L'avortement - légal au Japon depuis 1948 - est possible jusqu'à 22 semaines, mais le consentement du conjoint est nécessaire, à de rares exceptions près, et la procédure chirurgicale est pour l'instant la seule option autorisée dans l'archipel.
Une compagnie pharmaceutique britannique, Linepharma, a déposé l'an dernier au Japon une demande d'autorisation de sa pilule abortive pouvant être utilisée en début de grossesse, mais des discussions se poursuivent.
L'interruption de grossesse n'est pas remboursée par l'assurance maladie et l'opération peut coûter entre 100.000 et 200.000 yens (entre 700 et 1.400 euros), les avortements tardifs étant parfois encore plus chers.
Asuka Someya, qui a subi un avortement quand elle était étudiante, confie qu'elle était "terrifiée" quand elle avait été informée du risque que l'opération pouvait la laisser stérile. "Mais je pensais alors que ce serait de ma faute".
- "Il faut que ça change" -
Le préservatif masculin est de loin la méthode contraceptive préférée au Japon, et les alternatives sont peu mises en avant.
La pilule contraceptive a été approuvée en 1999 dans le pays après des décennies de délibérations.
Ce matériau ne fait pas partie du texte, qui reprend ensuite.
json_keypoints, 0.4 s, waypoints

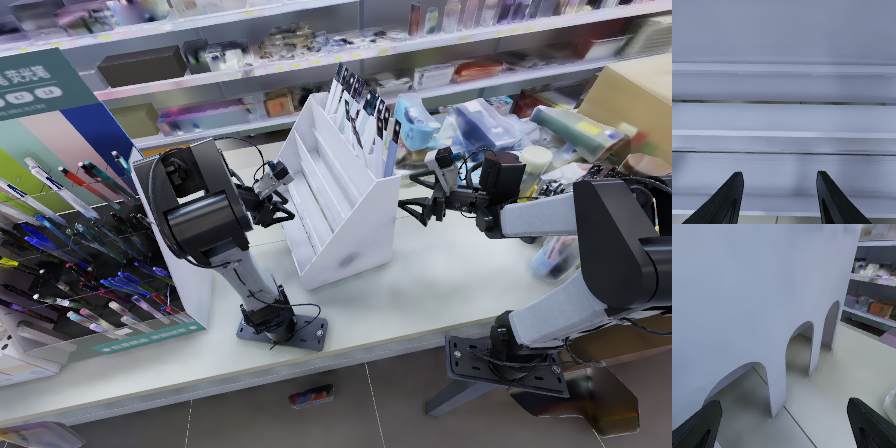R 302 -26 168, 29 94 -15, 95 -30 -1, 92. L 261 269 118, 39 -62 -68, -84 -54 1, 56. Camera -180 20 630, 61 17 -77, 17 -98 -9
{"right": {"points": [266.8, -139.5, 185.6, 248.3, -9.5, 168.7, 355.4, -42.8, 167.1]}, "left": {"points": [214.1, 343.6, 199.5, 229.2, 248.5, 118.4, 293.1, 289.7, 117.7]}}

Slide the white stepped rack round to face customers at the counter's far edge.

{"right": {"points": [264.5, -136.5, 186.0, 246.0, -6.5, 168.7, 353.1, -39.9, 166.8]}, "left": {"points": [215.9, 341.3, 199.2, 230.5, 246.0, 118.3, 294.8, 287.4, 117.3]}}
Elle n'est prise que par 2,9% des femmes en âge de procréer, contre environ un tiers en France et près de 20% en Thaïlande, selon un rapport de l'Organisation des Nations unies en 2019.
La gynécologue Sakiko Enmi, qui mène campagne pour un meilleur accès à la pilule du lendemain, demande au gouvernement nippon d'arrêter de traîner les pieds: "Il faut que ça change".
Le lévonorgestrel, médicament utilisé dans la contraception d'urgence pour retarder ou empêcher l'ovulation, est légal au Japon depuis plus de dix ans. Mais "il ne parvient pas à celles qui en ont vraiment besoin en raison de sa faible accessibilité et de son prix", regrette Mme Enmi.
Les femmes peuvent désormais consulter un médecin en ligne pour obtenir une ordonnance, mais elles doivent toujours prendre la pilule du lendemain devant un pharmacien.
Un panel gouvernemental avait rejeté sa mise en vente libre en 2017 et de nombreux médecins y restent opposés.
En octobre dernier, un sondage de l'Association japonaise des obstétriciens et gynécologues (JAOG) a révélé que 92% des professionnels interrogés disaient avoir des inquiétudes sur le sujet, notamment sur un usage abusif cette pilule d'urgence.